No conflito que levou a questão ao Supremo, a perícia não concluiu a origem do disparo que matou Vanderlei Conceição de Albuquerque, de 34 anos, que estava em sua residência, na Vila dos Pinheiros. A família apresentou um pedido de responsabilização, mas ele foi negado na primeira e na segunda instância.

Vanderlei foi atingido durante um tiroteio entre traficantes e integrantes da Força de Pacificação do Exército, que ocuparam a Maré, em que três soldados foram atingidos.
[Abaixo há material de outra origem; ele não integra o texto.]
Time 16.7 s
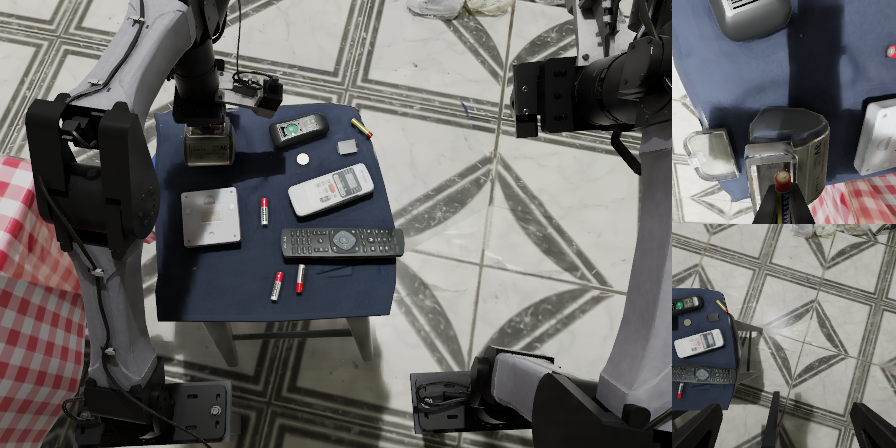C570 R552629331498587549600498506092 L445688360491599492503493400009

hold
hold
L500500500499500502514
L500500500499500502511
Ele chegou a ser levado para a Unidade de Pronto Atendimento (UPA) da comunidade, mas não resistiu.

Teses divergentes

O julgamento havia começado no plenário virtual, mas depois foi transferido ao plenário físico para os ministros chegarem a um consenso. Antes disso, quatro propostas para tese de repercussão geral foram apresentadas.

Fachin havia sugerido que “sem perícia conclusiva que afaste o nexo, há responsabilidade do Estado pelas causalidades em operações de segurança pública”. Desta forma, haveria responsabilidade em todas as mortes por bala perdida durante operações policiais.

Alexandre de Moraes tinha defendido que a indenização deveria ser paga somente com “comprovação de que o projétil partiu dos agentes do Estado”. Na proposta de André Mendonça, a responsabilização só poderia ocorrer quando, além da perícia for inconclusiva, for “plausível o alvejamento por agente de segurança pública”.

A quarta tese, sugerida por Cristiano Zanin, era de que uma perícia inconclusiva não é suficiente, por si só, para afastar a responsabilidade civil do Estado. Além disso, o Poder Público teria que demonstrar um “excludente de responsabilidade”.